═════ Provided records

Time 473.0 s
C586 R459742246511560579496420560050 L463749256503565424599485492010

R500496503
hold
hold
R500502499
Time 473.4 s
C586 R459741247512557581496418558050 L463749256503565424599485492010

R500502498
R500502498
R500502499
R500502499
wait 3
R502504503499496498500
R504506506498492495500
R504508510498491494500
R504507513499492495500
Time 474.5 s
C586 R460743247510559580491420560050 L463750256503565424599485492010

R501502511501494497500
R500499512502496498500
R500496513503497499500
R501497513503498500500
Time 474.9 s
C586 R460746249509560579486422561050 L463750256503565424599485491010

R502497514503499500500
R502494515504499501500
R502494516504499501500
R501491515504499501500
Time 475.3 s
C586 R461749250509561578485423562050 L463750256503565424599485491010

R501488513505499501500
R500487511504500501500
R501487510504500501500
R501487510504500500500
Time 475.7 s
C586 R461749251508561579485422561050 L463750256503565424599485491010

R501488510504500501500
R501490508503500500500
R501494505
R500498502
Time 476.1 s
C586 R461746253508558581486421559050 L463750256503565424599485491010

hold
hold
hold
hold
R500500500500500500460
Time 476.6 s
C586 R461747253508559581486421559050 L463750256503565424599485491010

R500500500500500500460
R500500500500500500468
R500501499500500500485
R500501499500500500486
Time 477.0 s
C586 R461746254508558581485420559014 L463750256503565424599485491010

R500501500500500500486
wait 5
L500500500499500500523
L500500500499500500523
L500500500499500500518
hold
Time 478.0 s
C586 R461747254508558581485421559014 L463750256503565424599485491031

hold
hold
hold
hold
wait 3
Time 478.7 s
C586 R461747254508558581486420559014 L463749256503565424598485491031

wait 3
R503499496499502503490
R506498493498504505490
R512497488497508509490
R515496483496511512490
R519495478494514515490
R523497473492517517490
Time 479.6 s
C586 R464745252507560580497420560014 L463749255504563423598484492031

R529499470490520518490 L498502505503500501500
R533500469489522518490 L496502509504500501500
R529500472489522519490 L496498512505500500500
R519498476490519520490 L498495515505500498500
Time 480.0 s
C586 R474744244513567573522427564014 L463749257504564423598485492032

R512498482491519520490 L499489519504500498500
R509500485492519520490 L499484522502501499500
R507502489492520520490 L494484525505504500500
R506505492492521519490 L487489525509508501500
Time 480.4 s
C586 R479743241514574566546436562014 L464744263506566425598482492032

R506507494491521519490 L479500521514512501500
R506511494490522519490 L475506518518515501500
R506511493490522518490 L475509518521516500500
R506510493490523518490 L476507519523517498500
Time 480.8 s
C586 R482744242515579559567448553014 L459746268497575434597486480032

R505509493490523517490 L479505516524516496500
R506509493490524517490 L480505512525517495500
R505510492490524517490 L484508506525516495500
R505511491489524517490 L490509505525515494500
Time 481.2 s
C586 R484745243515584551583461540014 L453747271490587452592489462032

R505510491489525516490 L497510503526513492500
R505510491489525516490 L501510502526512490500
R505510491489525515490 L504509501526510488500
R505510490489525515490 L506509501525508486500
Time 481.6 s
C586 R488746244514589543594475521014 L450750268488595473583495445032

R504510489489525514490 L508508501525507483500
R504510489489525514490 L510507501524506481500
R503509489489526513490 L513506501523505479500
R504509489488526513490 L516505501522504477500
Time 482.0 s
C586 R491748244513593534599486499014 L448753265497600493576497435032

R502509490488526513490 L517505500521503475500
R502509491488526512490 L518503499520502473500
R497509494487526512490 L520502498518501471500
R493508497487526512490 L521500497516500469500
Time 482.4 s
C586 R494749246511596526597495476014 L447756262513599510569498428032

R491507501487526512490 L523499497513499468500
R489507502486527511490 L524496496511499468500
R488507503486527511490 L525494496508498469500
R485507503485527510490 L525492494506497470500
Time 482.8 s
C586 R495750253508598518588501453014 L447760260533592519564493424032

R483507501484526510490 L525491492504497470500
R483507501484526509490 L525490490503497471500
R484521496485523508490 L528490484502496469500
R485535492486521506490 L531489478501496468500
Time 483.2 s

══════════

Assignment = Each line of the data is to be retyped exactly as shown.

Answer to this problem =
Time 473.0 s
C586 R459742246511560579496420560050 L463749256503565424599485492010

R500496503
hold
hold
R500502499
Time 473.4 s
C586 R459741247512557581496418558050 L463749256503565424599485492010

R500502498
R500502498
R500502499
R500502499
wait 3
R502504503499496498500
R504506506498492495500
R504508510498491494500
R504507513499492495500
Time 474.5 s
C586 R460743247510559580491420560050 L463750256503565424599485492010

R501502511501494497500
R500499512502496498500
R500496513503497499500
R501497513503498500500
Time 474.9 s
C586 R460746249509560579486422561050 L463750256503565424599485491010

R502497514503499500500
R502494515504499501500
R502494516504499501500
R501491515504499501500
Time 475.3 s
C586 R461749250509561578485423562050 L463750256503565424599485491010

R501488513505499501500
R500487511504500501500
R501487510504500501500
R501487510504500500500
Time 475.7 s
C586 R461749251508561579485422561050 L463750256503565424599485491010

R501488510504500501500
R501490508503500500500
R501494505
R500498502
Time 476.1 s
C586 R461746253508558581486421559050 L463750256503565424599485491010

hold
hold
hold
hold
R500500500500500500460
Time 476.6 s
C586 R461747253508559581486421559050 L463750256503565424599485491010

R500500500500500500460
R500500500500500500468
R500501499500500500485
R500501499500500500486
Time 477.0 s
C586 R461746254508558581485420559014 L463750256503565424599485491010

R500501500500500500486
wait 5
L500500500499500500523
L500500500499500500523
L500500500499500500518
hold
Time 478.0 s
C586 R461747254508558581485421559014 L463750256503565424599485491031

hold
hold
hold
hold
wait 3
Time 478.7 s
C586 R461747254508558581486420559014 L463749256503565424598485491031

wait 3
R503499496499502503490
R506498493498504505490
R512497488497508509490
R515496483496511512490
R519495478494514515490
R523497473492517517490
Time 479.6 s
C586 R464745252507560580497420560014 L463749255504563423598484492031

R529499470490520518490 L498502505503500501500
R533500469489522518490 L496502509504500501500
R529500472489522519490 L496498512505500500500
R519498476490519520490 L498495515505500498500
Time 480.0 s
C586 R474744244513567573522427564014 L463749257504564423598485492032

R512498482491519520490 L499489519504500498500
R509500485492519520490 L499484522502501499500
R507502489492520520490 L494484525505504500500
R506505492492521519490 L487489525509508501500
Time 480.4 s
C586 R479743241514574566546436562014 L464744263506566425598482492032

R506507494491521519490 L479500521514512501500
R506511494490522519490 L475506518518515501500
R506511493490522518490 L475509518521516500500
R506510493490523518490 L476507519523517498500
Time 480.8 s
C586 R482744242515579559567448553014 L459746268497575434597486480032

R505509493490523517490 L479505516524516496500
R506509493490524517490 L480505512525517495500
R505510492490524517490 L484508506525516495500
R505511491489524517490 L490509505525515494500
Time 481.2 s
C586 R484745243515584551583461540014 L453747271490587452592489462032

R505510491489525516490 L497510503526513492500
R505510491489525516490 L501510502526512490500
R505510491489525515490 L504509501526510488500
R505510490489525515490 L506509501525508486500
Time 481.6 s
C586 R488746244514589543594475521014 L450750268488595473583495445032

R504510489489525514490 L508508501525507483500
R504510489489525514490 L510507501524506481500
R503509489489526513490 L513506501523505479500
R504509489488526513490 L516505501522504477500
Time 482.0 s
C586 R491748244513593534599486499014 L448753265497600493576497435032

R502509490488526513490 L517505500521503475500
R502509491488526512490 L518503499520502473500
R497509494487526512490 L520502498518501471500
R493508497487526512490 L521500497516500469500
Time 482.4 s
C586 R494749246511596526597495476014 L447756262513599510569498428032

R491507501487526512490 L523499497513499468500
R489507502486527511490 L524496496511499468500
R488507503486527511490 L525494496508498469500
R485507503485527510490 L525492494506497470500
Time 482.8 s
C586 R495750253508598518588501453014 L447760260533592519564493424032

R483507501484526510490 L525491492504497470500
R483507501484526509490 L525490490503497471500
R484521496485523508490 L528490484502496469500
R485535492486521506490 L531489478501496468500
Time 483.2 s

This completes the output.